Cela pourrait potentiellement déclencher le dernier front de la guerre du discours en cours sur le contenu sexuellement explicite dans les films et les films (et si les générations montantes sont trop ennuyeuses pour penser que cela botte le cul), une nouvelle étude du Los Angeles' Center de l'Université de Californie. for Scholars & Storytellers suggère que les jeunes téléspectateurs se lassent de plus en plus du sexe et de la romance dans les émissions de télévision et les films. Aussi, Twitter : Les jeunes n'aiment pas Twitter.
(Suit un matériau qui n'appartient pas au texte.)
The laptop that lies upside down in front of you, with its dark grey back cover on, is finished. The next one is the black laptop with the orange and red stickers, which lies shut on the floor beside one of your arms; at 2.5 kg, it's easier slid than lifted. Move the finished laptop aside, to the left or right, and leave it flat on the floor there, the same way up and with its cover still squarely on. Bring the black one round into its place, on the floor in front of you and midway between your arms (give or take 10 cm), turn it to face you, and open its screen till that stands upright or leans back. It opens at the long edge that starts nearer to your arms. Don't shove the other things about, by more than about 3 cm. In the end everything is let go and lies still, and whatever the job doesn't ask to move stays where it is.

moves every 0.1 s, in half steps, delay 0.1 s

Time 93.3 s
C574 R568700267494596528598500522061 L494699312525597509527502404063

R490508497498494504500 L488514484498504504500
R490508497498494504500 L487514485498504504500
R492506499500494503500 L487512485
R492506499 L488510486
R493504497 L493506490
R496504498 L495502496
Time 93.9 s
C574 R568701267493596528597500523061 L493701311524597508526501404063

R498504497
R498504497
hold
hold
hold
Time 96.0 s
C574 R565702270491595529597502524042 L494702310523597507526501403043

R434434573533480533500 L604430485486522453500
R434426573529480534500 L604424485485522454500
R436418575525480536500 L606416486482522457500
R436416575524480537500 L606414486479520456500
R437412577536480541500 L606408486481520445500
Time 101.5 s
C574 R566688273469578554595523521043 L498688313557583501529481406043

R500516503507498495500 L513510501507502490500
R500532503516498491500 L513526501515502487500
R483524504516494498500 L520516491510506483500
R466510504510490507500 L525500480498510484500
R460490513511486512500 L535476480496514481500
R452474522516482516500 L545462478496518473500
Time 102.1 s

L'édition 2024 du rapport Teens And Screens du Centre a interrogé 1 500 jeunes âgés de 10 à 24 ans, leur posant plusieurs questions sur leurs intérêts médiatiques. (Pour être clair, on n'a pas posé de questions sur le sexe aux personnes âgées de 13 ans et moins.) Lorsqu'on leur a demandé s'ils souhaitaient « voir plus de contenu axé sur les relations/amitiés platoniques », 63,5 % des personnes interrogées ont répondu oui, ce nombre augmentant considérablement. en hausse de 12 points de pourcentage par rapport à la même enquête de l’année dernière. Le sexe a été encore plus durement touché que l’amour ; 62,4 pour cent des personnes interrogées ont déclaré que le contenu sexuel « n'est pas nécessaire comme outil d'intrigue » ; dans une enquête similaire de l’année dernière, seulement « 47,5 % ont dit la même chose. (Tout cela, selon Variétémême si vous pouvez lire l'étude par vous-même ici.)
La question « Le sexe dans les films et les émissions est-il « nécessaire » ? le discours a, bien sûr, été à la limite écrasant (et bien passé limite épuisant) sur Internet ces dernières années. Avis à propos ces opinions sont tout aussi diverses, fermement ancrées et susceptibles de devenir bruyantes – nous l'avouerons, le brouillon original du titre de cette histoire était simplement « Une étude révèle que les adolescents ne sont plus cool », mais nos mentions n'ont pas besoin d'être soulignées – mais les données elles-mêmes semblent au moins modérément claires : les adolescents, ou du moins le genre d'adolescents qui participent aux enquêtes médiatiques, ne recherchent plus subrepticement les trucs excitants. (Pour mémoire, la déclaration exacte qu'ils évaluaient était « Je pense que le sexe et le contenu sexuel ne sont pas nécessaires pour l'intrigue de la plupart des émissions de télévision et des films » ; 62,4 % tout à fait d'accord, 16 % fortement en désaccord et 21,6 % se sont prononcés en au milieu.) Aussi : Ils préfèrent les histoires fantastiques (36,2 %) aux histoires sur les personnes riches et célèbres (7,2 %) ou les problèmes personnels (24,2 %), en fait, ils aiment toujours aller au cinéma et préfèrent « un contenu plein d'espoir et édifiant avec les gens « déjouent tous les pronostics ».
En fait, nous avons eu notre plus grand choc de toute l'enquête lorsque nous sommes arrivés à la partie sur la consommation des médias sociaux : alors que les adolescents privilégiaient évidemment les médias sociaux comme « espace médiatique » qui produisait le contenu le plus authentique, ils ont apparemment rapporté que YouTube faisait un meilleur travail pour le servir ces jours-ci que TikTok. (C'était proche, de 38,8 % à 36,3 %, mais c'est toujours un changement par rapport à 2023.) Twitter, quant à lui, arrive bon dernier sur cette mesure particulière, avec seulement 18,1 % des personnes interrogées déclarant qu'il produit du contenu authentique. (Oh, et d'ailleurs, ils détestent la façon dont l'utilisation des médias sociaux est représentée à la télévision et dans les films ; allez-y, Hollywood.)